Inhalt | Print-Ausgabe 01/2018
06.04.2018

Elektromobilität: Impulse und Fallstricke für "grüne" Anleger

Chinesen, Amerikaner und Japaner geben klimafreundlich kräftig Gas. Für nachhaltige Aktienfonds spielt das urgrüne Thema zumeist noch keine große Rolle. Energieversorger und Autohersteller fallen häufig durch den "grünen" Rost.

von Kay Schelauske

Foto: Fotolia

Elektromobilität gehört die Zukunft. Mit 1,2 Millionen Elektroautos gab es in 2017 global gesehen so viele Neuzulassungen wie noch nie. Damit waren Anfang dieses Jahres weltweit 3,2 Millionen Elektrofahrzeuge unterwegs. Gegenüber dem Vorjahr entspricht dies einem Plus von 57 Prozent. Schon ein kurzer Blick auf die einzelnen Wachstumsmärkte zeigt, wo hier Gas gegeben wird: in China mit 1,2 Millionen und den USA mit 750.000 Elektroautos. Deutschland liegt mit knapp 93.000 Fahrzeugen weiterhin nur auf Platz 8 (siehe Grafik nächste Seite). „Bleiben die Wachstumsraten annähernd auf diesem Niveau, wird die Zahl der jährlich zugelassenen Elektrofahrzeuge 2025 bei mehr als 25 Millionen liegen“, sagt Prof. Werner Tillmetz, Vorstandsmitglied des Zentrums für Sonnenenergie- und Wasserstoff-Forschung Baden-Württemberg (ZSW), das die Ergebnisse vor wenigen Wochen veröffentlichte. Nach Einschätzung von Tillmetz würde diese Prognose der Ankündigung vieler Autohersteller entsprechen, in nur sieben Jahren ein Viertel ihrer Produktion auf E-Fahrzeuge umgestellt zu haben.

Fakt ist auch: Der Anteil von Elektrofahrzeugen am gesamten Automarkt ist mit rund vier Prozent noch klein. Laut Statista wurden 2017 weltweit rund 79 Millionen Pkw neu zugelassen. Wie lange könnte es also dauern, bis Elektroautos nicht nur höhere Marktanteile erreichen, sondern die Fahrzeuge mit klimaschädlichen Verbrennungsmotoren gänzlich verdrängen?

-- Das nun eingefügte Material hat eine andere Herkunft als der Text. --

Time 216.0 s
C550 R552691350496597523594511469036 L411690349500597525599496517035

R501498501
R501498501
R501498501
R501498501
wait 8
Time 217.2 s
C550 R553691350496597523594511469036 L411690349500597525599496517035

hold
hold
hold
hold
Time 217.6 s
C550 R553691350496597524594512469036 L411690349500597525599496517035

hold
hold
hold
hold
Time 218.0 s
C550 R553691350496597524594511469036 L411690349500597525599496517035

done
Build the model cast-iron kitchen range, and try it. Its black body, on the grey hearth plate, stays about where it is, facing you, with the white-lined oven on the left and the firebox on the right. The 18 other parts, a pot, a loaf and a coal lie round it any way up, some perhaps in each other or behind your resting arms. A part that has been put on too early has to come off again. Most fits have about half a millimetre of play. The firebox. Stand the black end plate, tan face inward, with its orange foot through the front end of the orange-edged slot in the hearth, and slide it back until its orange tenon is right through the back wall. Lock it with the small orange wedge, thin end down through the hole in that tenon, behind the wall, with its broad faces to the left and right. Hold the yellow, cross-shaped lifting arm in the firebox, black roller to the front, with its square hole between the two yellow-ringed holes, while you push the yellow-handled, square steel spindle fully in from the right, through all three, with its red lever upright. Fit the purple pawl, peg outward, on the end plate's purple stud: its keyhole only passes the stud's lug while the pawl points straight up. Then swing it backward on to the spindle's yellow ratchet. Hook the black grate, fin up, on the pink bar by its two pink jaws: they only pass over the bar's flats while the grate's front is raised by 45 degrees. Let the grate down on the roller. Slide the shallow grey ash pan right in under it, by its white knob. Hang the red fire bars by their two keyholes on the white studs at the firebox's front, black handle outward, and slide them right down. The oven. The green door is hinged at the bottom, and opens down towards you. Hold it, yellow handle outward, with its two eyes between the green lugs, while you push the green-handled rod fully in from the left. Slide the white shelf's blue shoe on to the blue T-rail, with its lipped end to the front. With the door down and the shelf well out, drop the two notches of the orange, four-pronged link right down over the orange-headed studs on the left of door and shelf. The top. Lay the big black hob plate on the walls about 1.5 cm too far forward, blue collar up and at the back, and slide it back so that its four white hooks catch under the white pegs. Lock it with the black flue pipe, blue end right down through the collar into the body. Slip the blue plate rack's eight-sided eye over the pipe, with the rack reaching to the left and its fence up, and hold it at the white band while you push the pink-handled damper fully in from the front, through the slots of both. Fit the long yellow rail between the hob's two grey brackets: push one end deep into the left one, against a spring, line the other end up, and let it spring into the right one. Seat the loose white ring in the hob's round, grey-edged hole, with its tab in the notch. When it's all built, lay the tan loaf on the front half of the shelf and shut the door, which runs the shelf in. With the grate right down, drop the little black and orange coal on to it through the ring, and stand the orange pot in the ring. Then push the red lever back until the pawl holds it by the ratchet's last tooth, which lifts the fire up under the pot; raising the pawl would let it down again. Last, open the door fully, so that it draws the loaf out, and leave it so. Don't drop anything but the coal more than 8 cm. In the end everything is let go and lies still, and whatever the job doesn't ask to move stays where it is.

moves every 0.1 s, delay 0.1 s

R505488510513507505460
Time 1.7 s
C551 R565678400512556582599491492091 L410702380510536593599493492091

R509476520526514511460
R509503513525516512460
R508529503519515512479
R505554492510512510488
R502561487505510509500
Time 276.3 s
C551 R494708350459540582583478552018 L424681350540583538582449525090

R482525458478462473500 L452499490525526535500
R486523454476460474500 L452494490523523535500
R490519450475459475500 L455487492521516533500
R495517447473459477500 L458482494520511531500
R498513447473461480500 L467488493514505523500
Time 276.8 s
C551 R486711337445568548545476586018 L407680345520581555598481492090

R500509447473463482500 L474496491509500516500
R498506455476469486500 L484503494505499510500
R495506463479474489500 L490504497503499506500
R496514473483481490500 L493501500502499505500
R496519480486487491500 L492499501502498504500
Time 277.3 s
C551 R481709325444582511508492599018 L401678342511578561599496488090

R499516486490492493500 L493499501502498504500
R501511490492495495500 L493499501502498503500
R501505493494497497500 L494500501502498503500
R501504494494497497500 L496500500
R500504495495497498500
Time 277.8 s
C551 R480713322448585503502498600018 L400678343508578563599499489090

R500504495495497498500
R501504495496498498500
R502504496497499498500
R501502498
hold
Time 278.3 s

Die European Climate Foundation in Brüssel hat sich diesen Prozess für den deutschen Markt angeschaut. Die Berechnungen basieren auf einem „zentralen Technologie-Szenario“, das als plausibel und erreichbar angesehen wird. Demnach verfügt erst in 17 Jahren fast jedes dritte neu zugelassene Fahrzeug über einen Elektroantrieb. Bis Anfang der 40er-Jahre könnte es demnach weiter dauern, bis immerhin jede zweite Neuzulassung ein E-Fahrzeug ist. Dies verwundert zunächst. Begründet liegt es vor allem darin, dass auch der Anteil von Fahrzeugen, die mit Brennstoffzellen angetrieben werden, zwar langsamer, aber ebenfalls stetig steigt und im Jahr 2050 ein Niveau von 25 Prozent erreichen wird (siehe Grafik). Erst dann verschwinden Autos mit Verbrennungsmotoren quasi aus den Modellpaletten der Autohersteller. Gleichwohl, sie werden auch danach noch lange zum Straßenbild gehören. Der Technologiemix verändert sich im Gesamtmarkt „nur relativ langsam“. „Das Durchschnittsalter von Fahrzeugen auf der Straße liegt heute bei neun Jahren“, schreiben die Studienverfasser. Nach Angaben des Umweltbundesamtes sind aber schon jetzt global gesehen etwas über eine Milliarde Pkw auf den Straßen.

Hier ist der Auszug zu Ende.